14.   Angel’s Arcana – Lord Of The Smoking Mirror

One of the most powerfully evocative tracks from the pomp of the original goth era was Fields of the Nephilim’s Vet For The Insane, famously featuring on the soundtrack of one episode of decade-defining stylish cop show Miami Vice, and Greek one-man occult goth project Angel’s Arcana conjures up its ghost in this sumptuously bombastic track from the new album The Reveries of Solitude, with beautifully echoing guitar arpeggios complementing a slow-burning rhythm section. Bandcamp link


15.   Guillotine Dream - Another

The end of the month saw the very welcome release of the teaser single from the forthcoming album Demigods from UK dark occult goth legends Guillotine Dream. Fans of Fields of The Nephilim will love this further refinement of the band’s sound after the “live in the studio” rawness of the last album. Arc’s vocals are stronger than ever, whether a low growl or a more echoey plaintive cry, whilst Mapk’s powerful drumming drives the song along. Lake’s hollow bass reverberates like a funeral death knell, providing the perfect platform for Arc’s subtle crescendo of guitar layers as the song progresses.
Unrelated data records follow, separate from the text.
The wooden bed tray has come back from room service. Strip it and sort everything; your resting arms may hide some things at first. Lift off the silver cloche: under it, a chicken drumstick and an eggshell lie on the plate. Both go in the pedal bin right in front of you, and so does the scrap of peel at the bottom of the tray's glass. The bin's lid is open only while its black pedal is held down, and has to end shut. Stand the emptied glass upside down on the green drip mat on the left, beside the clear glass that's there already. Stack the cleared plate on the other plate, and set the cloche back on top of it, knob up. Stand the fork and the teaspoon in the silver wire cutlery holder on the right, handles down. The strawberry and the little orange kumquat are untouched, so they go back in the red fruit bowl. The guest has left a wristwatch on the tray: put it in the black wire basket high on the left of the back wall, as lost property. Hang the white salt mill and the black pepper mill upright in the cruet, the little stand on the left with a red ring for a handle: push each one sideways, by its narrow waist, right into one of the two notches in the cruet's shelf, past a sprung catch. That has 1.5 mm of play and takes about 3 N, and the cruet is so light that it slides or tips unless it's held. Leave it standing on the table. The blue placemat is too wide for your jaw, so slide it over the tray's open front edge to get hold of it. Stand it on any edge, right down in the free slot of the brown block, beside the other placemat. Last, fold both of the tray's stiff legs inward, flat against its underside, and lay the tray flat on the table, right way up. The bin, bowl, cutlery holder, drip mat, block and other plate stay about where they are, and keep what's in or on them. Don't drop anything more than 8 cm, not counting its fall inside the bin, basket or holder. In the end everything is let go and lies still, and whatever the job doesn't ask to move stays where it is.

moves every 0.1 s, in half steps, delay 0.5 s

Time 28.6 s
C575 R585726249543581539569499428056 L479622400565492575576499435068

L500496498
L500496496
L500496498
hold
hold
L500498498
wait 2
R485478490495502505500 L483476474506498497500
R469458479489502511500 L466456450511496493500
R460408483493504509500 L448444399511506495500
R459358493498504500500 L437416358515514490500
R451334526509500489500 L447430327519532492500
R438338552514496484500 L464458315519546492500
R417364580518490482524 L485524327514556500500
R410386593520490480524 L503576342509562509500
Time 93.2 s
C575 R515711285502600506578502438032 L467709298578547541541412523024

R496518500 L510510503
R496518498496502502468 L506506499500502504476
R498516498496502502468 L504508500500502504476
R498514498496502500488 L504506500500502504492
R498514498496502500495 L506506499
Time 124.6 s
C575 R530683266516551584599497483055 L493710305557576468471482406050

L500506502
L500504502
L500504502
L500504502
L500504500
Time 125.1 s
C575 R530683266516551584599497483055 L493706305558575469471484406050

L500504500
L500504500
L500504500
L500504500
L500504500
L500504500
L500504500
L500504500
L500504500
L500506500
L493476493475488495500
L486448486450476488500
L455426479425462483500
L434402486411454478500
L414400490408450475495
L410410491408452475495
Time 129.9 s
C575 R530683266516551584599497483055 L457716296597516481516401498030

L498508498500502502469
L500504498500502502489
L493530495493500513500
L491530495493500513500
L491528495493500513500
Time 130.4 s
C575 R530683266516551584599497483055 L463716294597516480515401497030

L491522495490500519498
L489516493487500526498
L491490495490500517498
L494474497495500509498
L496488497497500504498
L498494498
16.   A Pale Horse Named Death - Reflections Of The Dead

The third single from the forthcoming album Infernum in Terra was released this month, and again sees Sal Abruscato openly flirting with his Type O Negative roots in a slow-burning doomfest of descending basslines and vast sheets of guitar freezing fog accompanied by the usual distant slightly whiny vocal and Alice In Chains backing vocal close harmonies, although those averse to fretboard onanism might want to tune out after the first three magisterial minutes.

 


17.   Vazum – Votive

Hot on the heels of their highly acclaimed V+ album in the spring, Detroit duo Vazum are back with another great single, revamping and supercharging a track Rat from previous album Vampyre Villa and showcasing their unique and unmistakeable deathgaze sound in the process. A pounding bass beat, muscularly distorted and occasionally cacophonous guitar riffs and the contrasting male/female vocal lines dominate another muddily memorable slab of FX-drenched original goth rock. Sensory overload guaranteed. Bandcamp link


18.   Ariel Maniki and The Black Halos – The Pale Horseman

Black Light, the long-waited latest album from Costa Rican act Ariel Maniki and The Black Halos, finally dropped at the end of the month, and with fifteen wonderfully-produced and varied tracks it showcases the breadth of music styles which are covered by the broad term “goth”. From straight guitar-based rock (Strangers, Mirrors) to more intricate synth swathed tracks, the main constants are the strength of the melodies and Maniki’s attention to detail in the production and mastering suites. Straying further from genre tropes on this release, The Pale Horseman fuses diverse elements from dark electro to dark twang to create an original largely instrumental song which showcases Maniki’s skill at manipulating complex chord sequences and combining them with strong melodies to create a unique track which is typical of the variety of sounds one of the most intriguing albums of the year so far.

 



19.   Just Another Monster – Eldritch Succubus

Whilst mall goth figurehead Marilyn Manson remains persona non grata for many on the scene because of allegations made against him, his music continues to inspire and none more so than Just Another Monster, whose new single (which, let's be honest, attracted my attention because of its title) features familiar bone-crushing distorted sleazy riffs, affected vocal over scuzzy bass verse bursting into a high octane singalong chorus and a curiously dated industrial glam-goth metal appeal. Derivatively impressive.

 



20.   Ghost Dance – Falling Down

Anne-Marie Hurst is back with a new iteration of the classic 80’s goth band, with teaser single Falling Down featuring her distinctive strong yet silky vocal prominently. Musically, as expected there’s a typically folky and catchy goth rock chorus to sing along to, but the verse is a little funkier than with previous versions of the band and purists might also point to the lack of a classic one string Gary Marx guitar motif. Nevertheless, a very welcome return.